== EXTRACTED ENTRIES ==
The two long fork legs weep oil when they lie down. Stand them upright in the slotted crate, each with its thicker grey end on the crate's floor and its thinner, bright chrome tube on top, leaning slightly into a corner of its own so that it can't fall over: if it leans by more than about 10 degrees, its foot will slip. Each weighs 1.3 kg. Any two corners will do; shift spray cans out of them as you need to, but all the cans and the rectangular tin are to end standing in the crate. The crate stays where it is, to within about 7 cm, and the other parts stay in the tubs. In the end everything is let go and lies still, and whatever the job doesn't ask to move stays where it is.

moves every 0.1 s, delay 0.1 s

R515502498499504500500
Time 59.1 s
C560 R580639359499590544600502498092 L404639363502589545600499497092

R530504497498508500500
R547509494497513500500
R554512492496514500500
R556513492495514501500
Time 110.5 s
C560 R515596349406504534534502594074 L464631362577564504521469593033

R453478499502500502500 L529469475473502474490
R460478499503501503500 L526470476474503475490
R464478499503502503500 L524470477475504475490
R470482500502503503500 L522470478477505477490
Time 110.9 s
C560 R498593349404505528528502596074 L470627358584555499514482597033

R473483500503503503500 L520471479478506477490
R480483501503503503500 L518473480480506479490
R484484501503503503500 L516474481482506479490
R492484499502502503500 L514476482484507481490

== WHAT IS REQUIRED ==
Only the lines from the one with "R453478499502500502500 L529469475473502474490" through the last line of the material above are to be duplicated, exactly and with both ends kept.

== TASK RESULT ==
R453478499502500502500 L529469475473502474490
R460478499503501503500 L526470476474503475490
R464478499503502503500 L524470477475504475490
R470482500502503503500 L522470478477505477490
Time 110.9 s
C560 R498593349404505528528502596074 L470627358584555499514482597033

R473483500503503503500 L520471479478506477490
R480483501503503503500 L518473480480506479490
R484484501503503503500 L516474481482506479490
R492484499502502503500 L514476482484507481490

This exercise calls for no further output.